Waterton is mentioned in the Domesday Book which records that, before the Norman Conquest, the manor was held by Fulcric who had one carucate of land with a hall. At the time of the Domesday survey, it was waste. It became the property of the Abbot of Selby and at some point between 1160 and 1179 when Gilbert de Ver was Abbot, it was given by him to Reiner de Normanby, son of Norman de Normanby, for an annual rent of twelve shillings, the payment of which is enacted annually at Luddington at Candlemas. Reiner took the name de Waterton.
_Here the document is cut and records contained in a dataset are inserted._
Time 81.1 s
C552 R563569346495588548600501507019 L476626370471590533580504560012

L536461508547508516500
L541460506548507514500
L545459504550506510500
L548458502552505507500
According to the 19th-century historian of the Isle of Axholme Rev Stonehouse: "this family is equal if not superior in a long line of ancestry to most of the commoners of England". Notable members of the family include John de Waterton (Master of the Horse), Robert Waterton (guardian of Richard of York, 3rd Duke of York), Sir Hugh Waterton, Sir Robert and Sir Thomas Waterton (High Sheriffs of Yorkshire), Lady Margaret Waterton (Lady of the Garter), and Charles Waterton the naturalist. Robert Waterton is mentioned in Shakespeare's Richard II.

Waterton became deserted in the late 15th or 16th century. Some excavation has been undertaken. It has now been taken over by the Strawson family. Only the seven-bedroom Waterton Hall remains, described by Pevsner as "a fine example of Georgian splendour".